Correlation Between Alger Emerging and Alger Midcap
Can any of the company-specific risk be diversified away by investing in both Alger Emerging and Alger Midcap at the same time? Although using a correlation coefficient on its own may not help to predict future stock returns, this module helps to understand the diversifiable risk of combining Alger Emerging and Alger Midcap into the same portfolio, which is an essential part of the fundamental portfolio management process.
By analyzing existing cross correlation between Alger Emerging Markets and Alger Midcap Growth, you can compare the effects of market volatilities on Alger Emerging and Alger Midcap and check how they will diversify away market risk if combined in the same portfolio for a given time horizon. You can also utilize pair trading strategies of matching a long position in Alger Emerging with a short position of Alger Midcap. Check out your portfolio center. Please also check ongoing floating volatility patterns of Alger Emerging and Alger Midcap.
Diversification Opportunities for Alger Emerging and Alger Midcap
-0.13 | Correlation Coefficient |
Good diversification
The 3 months correlation between Alger and Alger is -0.13. Overlapping area represents the amount of risk that can be diversified away by holding Alger Emerging Markets and Alger Midcap Growth in the same portfolio, assuming nothing else is changed. The correlation between historical prices or returns on Alger Midcap Growth and Alger Emerging is a relative statistical measure of the degree to which these equity instruments tend to move together. The correlation coefficient measures the extent to which returns on Alger Emerging Markets are associated (or correlated) with Alger Midcap. Values of the correlation coefficient range from -1 to +1, where. The correlation of zero (0) is possible when the price movement of Alger Midcap Growth has no effect on the direction of Alger Emerging i.e., Alger Emerging and Alger Midcap go up and down completely randomly.

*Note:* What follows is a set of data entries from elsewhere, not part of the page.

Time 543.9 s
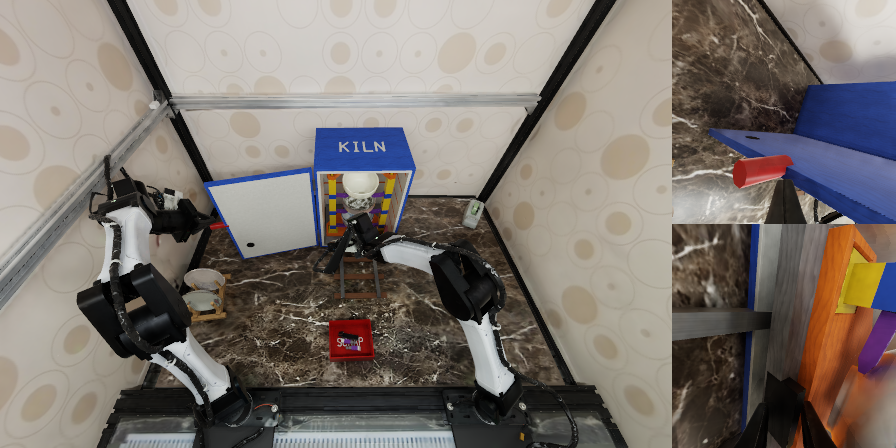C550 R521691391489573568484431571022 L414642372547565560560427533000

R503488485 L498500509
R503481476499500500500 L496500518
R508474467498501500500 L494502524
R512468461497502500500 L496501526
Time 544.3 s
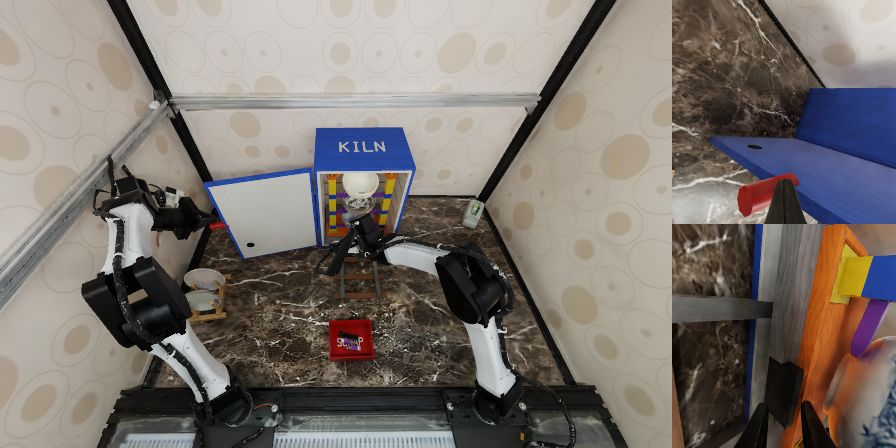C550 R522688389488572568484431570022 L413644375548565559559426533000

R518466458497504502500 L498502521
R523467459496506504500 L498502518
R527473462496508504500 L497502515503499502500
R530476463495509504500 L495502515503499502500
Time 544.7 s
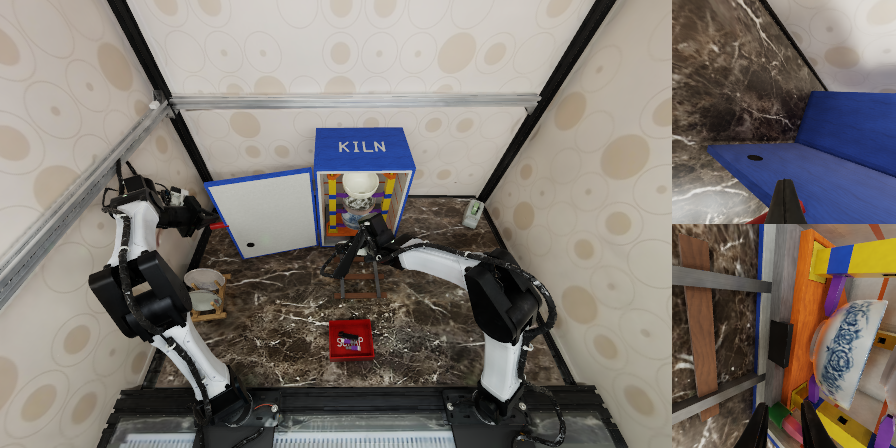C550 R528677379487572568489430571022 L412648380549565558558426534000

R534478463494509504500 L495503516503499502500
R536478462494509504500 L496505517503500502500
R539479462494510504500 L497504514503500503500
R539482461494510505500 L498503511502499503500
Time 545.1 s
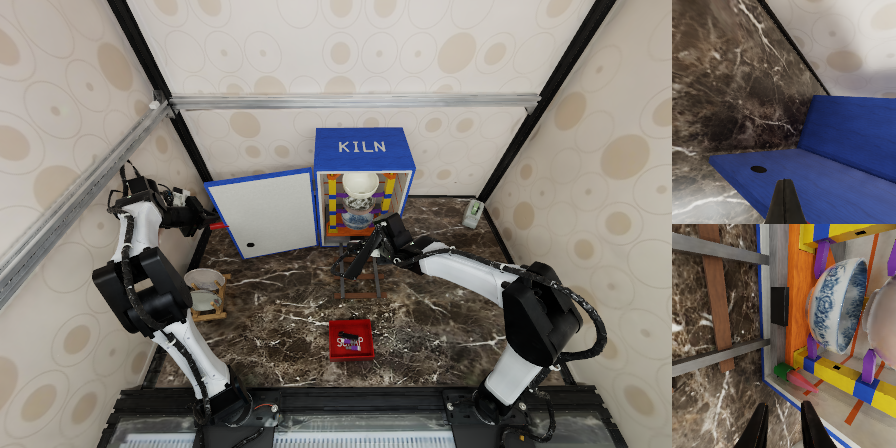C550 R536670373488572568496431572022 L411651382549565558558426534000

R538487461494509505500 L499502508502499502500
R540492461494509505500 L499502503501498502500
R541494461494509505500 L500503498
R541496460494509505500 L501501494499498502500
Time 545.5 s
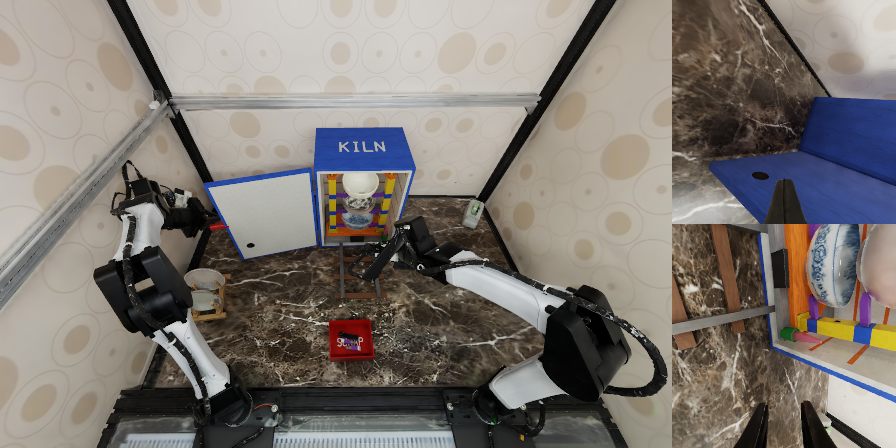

Pair Corralation between Alger Emerging and Alger Midcap
Assuming the 90 days horizon Alger Emerging Markets is expected to under-perform the Alger Midcap. But the mutual fund apears to be less risky and, when comparing its historical volatility, Alger Emerging Markets is 1.1 times less risky than Alger Midcap. The mutual fund trades about -0.01 of its potential returns per unit of risk. The Alger Midcap Growth is currently generating about 0.32 of returns per unit of risk over similar time horizon. If you would invest 1,364 in Alger Midcap Growth on September 3, 2024 and sell it today you would earn a total of 280.00 from holding Alger Midcap Growth or generate 20.53% return on investment over 90 days.
Time Period | 3 Months [change] |
Direction | Moves Against |
Strength | Insignificant |
Accuracy | 100.0% |
Values | Daily Returns |
Alger Emerging Markets vs. Alger Midcap Growth
Performance |
Timeline |
Alger Emerging Markets |
Alger Midcap Growth |
Alger Emerging and Alger Midcap Volatility Contrast
Predicted Return Density |
Returns |
Pair Trading with Alger Emerging and Alger Midcap
The main advantage of trading using opposite Alger Emerging and Alger Midcap positions is that it hedges away some unsystematic risk. Because of two separate transactions, even if Alger Emerging position performs unexpectedly, Alger Midcap can make up some of the losses. Pair trading also minimizes risk from directional movements in the market. For example, if an entire industry or sector drops because of unexpected headlines, the short position in Alger Midcap will offset losses from the drop in Alger Midcap's long position.Alger Emerging vs. Fidelity Sai Convertible | Alger Emerging vs. Rationalpier 88 Convertible | Alger Emerging vs. Absolute Convertible Arbitrage | Alger Emerging vs. Gabelli Convertible And |
Alger Midcap vs. Calvert Short Duration | Alger Midcap vs. Touchstone Ultra Short | Alger Midcap vs. Jhancock Short Duration | Alger Midcap vs. Quantitative Longshort Equity |
Check out your portfolio center.Note that this page's information should be used as a complementary analysis to find the right mix of equity instruments to add to your existing portfolios or create a brand new portfolio. You can also try the Price Exposure Probability module to analyze equity upside and downside potential for a given time horizon across multiple markets.